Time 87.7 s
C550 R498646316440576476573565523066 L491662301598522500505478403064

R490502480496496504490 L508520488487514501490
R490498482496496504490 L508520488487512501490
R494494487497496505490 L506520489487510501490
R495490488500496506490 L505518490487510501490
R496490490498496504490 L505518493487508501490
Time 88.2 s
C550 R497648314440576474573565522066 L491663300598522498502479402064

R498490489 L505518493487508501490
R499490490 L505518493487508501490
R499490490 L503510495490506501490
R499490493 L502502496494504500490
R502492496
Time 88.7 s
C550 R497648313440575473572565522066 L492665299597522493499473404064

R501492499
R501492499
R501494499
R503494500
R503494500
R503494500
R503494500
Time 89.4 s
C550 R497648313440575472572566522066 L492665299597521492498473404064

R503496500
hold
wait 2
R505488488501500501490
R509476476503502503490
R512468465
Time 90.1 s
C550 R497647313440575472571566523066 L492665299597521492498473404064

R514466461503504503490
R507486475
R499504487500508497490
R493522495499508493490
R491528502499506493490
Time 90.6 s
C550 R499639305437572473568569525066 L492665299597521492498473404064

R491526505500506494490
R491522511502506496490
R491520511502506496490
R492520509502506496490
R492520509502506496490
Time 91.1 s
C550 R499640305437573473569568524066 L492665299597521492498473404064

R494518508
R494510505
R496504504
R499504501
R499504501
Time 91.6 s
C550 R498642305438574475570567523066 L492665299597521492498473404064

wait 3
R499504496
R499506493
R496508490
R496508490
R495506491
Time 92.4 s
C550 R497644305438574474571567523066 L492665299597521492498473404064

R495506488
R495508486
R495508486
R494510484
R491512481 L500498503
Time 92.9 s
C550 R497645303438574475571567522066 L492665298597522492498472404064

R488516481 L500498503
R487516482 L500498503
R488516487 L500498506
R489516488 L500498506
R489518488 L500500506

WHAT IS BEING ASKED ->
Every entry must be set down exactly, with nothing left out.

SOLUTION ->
Time 87.7 s
C550 R498646316440576476573565523066 L491662301598522500505478403064

R490502480496496504490 L508520488487514501490
R490498482496496504490 L508520488487512501490
R494494487497496505490 L506520489487510501490
R495490488500496506490 L505518490487510501490
R496490490498496504490 L505518493487508501490
Time 88.2 s
C550 R497648314440576474573565522066 L491663300598522498502479402064

R498490489 L505518493487508501490
R499490490 L505518493487508501490
R499490490 L503510495490506501490
R499490493 L502502496494504500490
R502492496
Time 88.7 s
C550 R497648313440575473572565522066 L492665299597522493499473404064

R501492499
R501492499
R501494499
R503494500
R503494500
R503494500
R503494500
Time 89.4 s
C550 R497648313440575472572566522066 L492665299597521492498473404064

R503496500
hold
wait 2
R505488488501500501490
R509476476503502503490
R512468465
Time 90.1 s
C550 R497647313440575472571566523066 L492665299597521492498473404064

R514466461503504503490
R507486475
R499504487500508497490
R493522495499508493490
R491528502499506493490
Time 90.6 s
C550 R499639305437572473568569525066 L492665299597521492498473404064

R491526505500506494490
R491522511502506496490
R491520511502506496490
R492520509502506496490
R492520509502506496490
Time 91.1 s
C550 R499640305437573473569568524066 L492665299597521492498473404064

R494518508
R494510505
R496504504
R499504501
R499504501
Time 91.6 s
C550 R498642305438574475570567523066 L492665299597521492498473404064

wait 3
R499504496
R499506493
R496508490
R496508490
R495506491
Time 92.4 s
C550 R497644305438574474571567523066 L492665299597521492498473404064

R495506488
R495508486
R495508486
R494510484
R491512481 L500498503
Time 92.9 s
C550 R497645303438574475571567522066 L492665298597522492498472404064

R488516481 L500498503
R487516482 L500498503
R488516487 L500498506
R489516488 L500498506
R489518488 L500500506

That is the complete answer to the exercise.